Nor was this our first success in building a coalition of cyber attribution. From the “WannaCry” ransomware attack to the “NotPetya” malware that affected thousands of computers worldwide in 2016 and 2017, and the depredations of the Chinese hackers of the “APT10” group who worked with the People’s Republic of China’s Tianjin State Security Bureau for more than a decade to steal information from managed service providers and Western technology companies, more and more countries are attributing cyber attacks and issuing statements of support to those that do. The United States now has repeatable processes in place to deliberate, to decide and, ultimately to respond more nimbly when such incidents occur, as well as to bring our partners along with us.
This is all a part of the “Cyber Deterrence Initiative” we are building and implementing pursuant to the U.S. National Cyber Strategy — which made clear that
“[t]he imposition of consequences will be more impactful and send a stronger message if it is carried out in concert with a broader coalition of like-minded states. The United States will launch an international Cyber Deterrence Initiative to build such a coalition and develop tailored strategies to ensure adversaries understand the consequences of their own malicious cyber behavior. The United States will work with like-minded states to coordinate and support each other’s responses to significant malicious cyber incidents, including through intelligence sharing, buttressing of attribution claims, public statements of support for responsive actions taken, and joint imposition of consequences against malign actors.”

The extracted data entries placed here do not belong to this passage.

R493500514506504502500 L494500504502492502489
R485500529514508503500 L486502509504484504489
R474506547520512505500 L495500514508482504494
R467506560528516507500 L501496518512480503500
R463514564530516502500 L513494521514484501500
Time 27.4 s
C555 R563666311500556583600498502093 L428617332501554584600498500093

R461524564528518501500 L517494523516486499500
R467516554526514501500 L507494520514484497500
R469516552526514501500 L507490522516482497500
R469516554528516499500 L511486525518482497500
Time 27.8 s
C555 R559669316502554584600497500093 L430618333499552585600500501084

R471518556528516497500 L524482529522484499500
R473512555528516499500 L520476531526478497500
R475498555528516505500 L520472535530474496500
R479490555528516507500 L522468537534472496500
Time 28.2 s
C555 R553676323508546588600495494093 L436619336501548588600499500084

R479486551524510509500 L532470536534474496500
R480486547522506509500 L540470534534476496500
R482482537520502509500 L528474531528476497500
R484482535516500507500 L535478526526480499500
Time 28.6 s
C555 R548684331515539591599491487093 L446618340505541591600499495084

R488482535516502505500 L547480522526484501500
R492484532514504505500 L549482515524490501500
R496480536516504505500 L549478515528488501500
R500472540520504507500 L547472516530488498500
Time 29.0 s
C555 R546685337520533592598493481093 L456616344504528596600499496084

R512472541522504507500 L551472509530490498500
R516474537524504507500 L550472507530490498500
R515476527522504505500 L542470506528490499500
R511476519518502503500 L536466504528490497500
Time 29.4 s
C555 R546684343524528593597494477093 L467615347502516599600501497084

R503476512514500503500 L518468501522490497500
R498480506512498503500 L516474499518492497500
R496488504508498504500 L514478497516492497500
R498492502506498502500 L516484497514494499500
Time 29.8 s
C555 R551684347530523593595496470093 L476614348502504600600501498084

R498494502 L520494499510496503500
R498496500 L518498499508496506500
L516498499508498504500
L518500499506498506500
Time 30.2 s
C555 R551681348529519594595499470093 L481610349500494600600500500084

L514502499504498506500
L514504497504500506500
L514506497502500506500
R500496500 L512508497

This is exactly what we are now doing, led by State Department cyber officers. Piece by piece and precedent by precedent, we are building ever-greater support for norms of responsible behavior in cyberspace, and we are making it increasingly likely that the perpetrators of such malicious activity — and their state-level backers — will be identified. Diplomacy is thus at the center of our efforts to hold malicious actors accountable, and U.S. diplomats lead the way.
So as we engage here in “thinking globally” about the foreign policy and national security challenges that face our nation, don’t forget the increasingly important role that is being played by cyberspace security diplomacy. This is just one of the ways that the State Department is today adapting traditional diplomatic forms, tools, and skillsets to 21st-Century problems, and it is important and exciting work.
As brilliant as Alan Turing was, I doubt that even he could have foreseen the need for a modern cadre of cyber diplomats in the 21st Century. Nevertheless, there clearly is such a need, and perhaps some of you will end up joining us in this important work.
Thank you for listening, and I look forward to our discussion.